1.2029631-139882144
A giant billboard bearing portraits of Donald Trump and Saudi Arabia’s King Salman on a main road in Riyadh. Image Credit: AFP

Washington: President Donald Trump’s visit to Saudi Arabia — the first stop on his first overseas trip, beginning Friday — is designed to solidify what the administration envisions as its premier partnership in the Arab and Muslim world, effectively anointing Saudi Arabia as Islam’s political as well as religious leader.

During two full days in Riyadh, Trump plans to sign bilateral military, economic and counterterrorism agreements with the Saudis, signalling an end to what both Riyadh and Washington have called the estrangement of the Obama years. Nearly every senior White House adviser will be aboard Air Force One on Friday afternoon for the more than 12-hour flight to Riyadh.

Over two days at the top of a gruelling schedule, the president will hold bilateral meetings and a summit with the six Gulf Cooperation Council (GCC) states. At a lunch with leaders of more than 50 majority-Muslim countries from around the world — chosen and invited by Saudi Arabia — Trump will deliver what White House national security adviser H.R. McMaster called “an inspiring, yet direct speech” on his vision for confronting radical ideology, spreading peace and sharing the burdens of achieving both.

Overnight stops in Occupied Jerusalem and the Vatican will follow and the nine-day trip ends with visits to the headquarters of Nato and the European Union, both in Brussels, and attendance at a summit of the Group of Seven leading industrialised nations in Sicily. Trump returns home on May 27.

But the main focus from the beginning has been on the Saudi stop. Planning began last fall shortly after Trump’s election, according to the senior official, one of several who spoke on the condition of anonymity about the agenda, when the kingdom made contact with Trump’s adviser and son-in-law Jared Kushner to say, “We really want to work with this administration.”

“They came back to us with several proposals, we shared them with the president,” and Trump approved, the official said.

Since then, although Secretary of State Rex Tillerson and Defence Secretary Jim Mattis have long experience with the kingdom, Kushner has been the point man on Saudi Arabia and has held discussions with 31-year-old Deputy Crown Prince Mohammad Bin Salman. Prince Mohammad is the architect and prime force behind a plan to move the kingdom’s culture and economy into the 21st century; he visited Trump in the Oval Office in March.

Derek Chollet, who handled the Saudi account for the Pentagon as assistant defence secretary for international security affairs in President Barack Obama’s second term, suggested that Kushner and Mohammad are naturally drawn to each other. Both are scions of wealthy families — in Kushner’s case both his own and Trump’s — and both have enormous power inversely proportionate to their young ages and levels of experience.

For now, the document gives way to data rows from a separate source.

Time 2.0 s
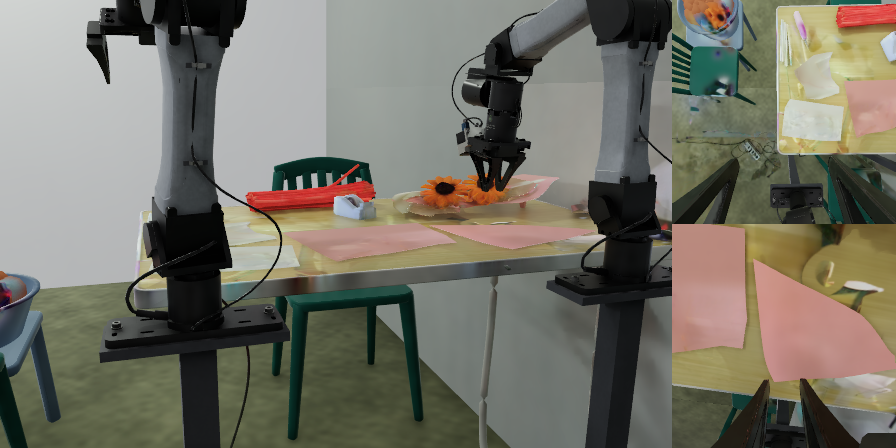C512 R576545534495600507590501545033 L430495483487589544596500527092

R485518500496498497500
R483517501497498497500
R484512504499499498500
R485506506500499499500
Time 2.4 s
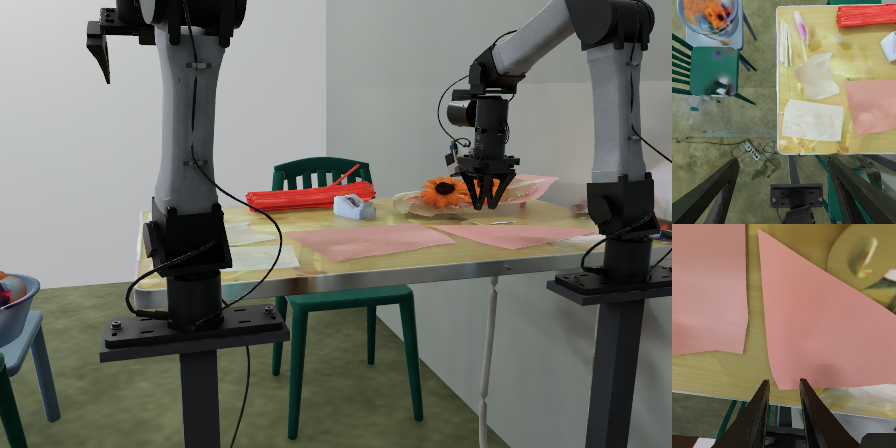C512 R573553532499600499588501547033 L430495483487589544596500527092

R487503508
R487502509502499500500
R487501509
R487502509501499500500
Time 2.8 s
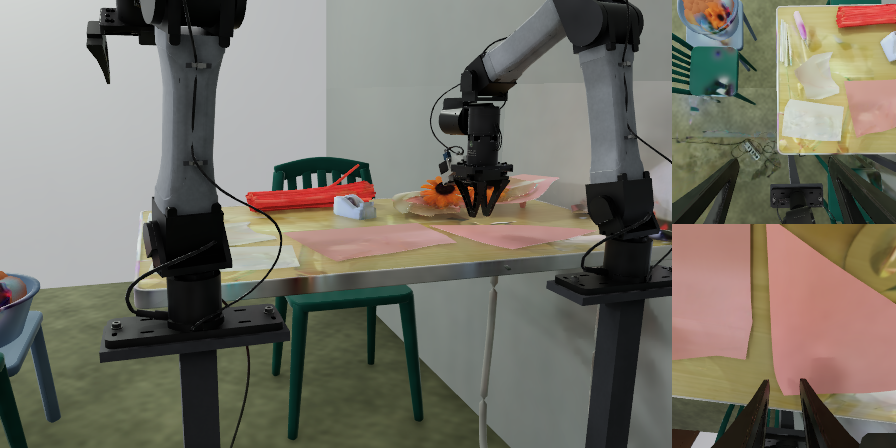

Among bilateral agreements expected to be inked on the trip is a major US-Saudi arms deal, providing for Riyadh’s purchase of new ships for its eastern navy, a possible Terminal High Altitude Area Defence (THAAD) anti-ballistic-missile system, helicopters, and battle tanks. The Gulf states are expected to state their intention to develop a mutual defence agreement described as an Arab Nato, building on a broader, Saudi-led military alliance of Muslim countries announced two years ago that has never gotten off the ground.

Trump also expects to receive a major new financial contribution from the Gulf states to what the United States considers its costly defence of these countries and the fight against Daesh. Both the United States and Saudi Arabia — which has recently signed deals with Russia to reduce oil production in a slow market — are expecting new trade and investment agreements with each other.

Trump’s visit is a “historic trip by every measure,” Saudi Foreign Minister Adel Al Jubeir said during a visit to Washington last week. “But then keep in mind that Saudi Arabia is the birthplace of Islam. It’s the custodian of the two holy mosques.”

“We are your closest partner in the war against terrorism and extremism. ... We are the country that offered the Arab peace initiative” to resolve the Palestinian conflict, Al Jubeir said. “Saudi Arabia is a huge investor in the US economy and a huge trading partner of the United States, and we’re the largest exporter of oil in the world.”

“To achieve the objectives that the president set out — whether in restoring America’s role, whether in defeating Daesh, containing Iran, promoting peace, investment, trade and prosperity, Saudi Arabia is key.”

The kingdom’s position at the top of Trump’s travel list, Al Jubeir said, “is not surprising.”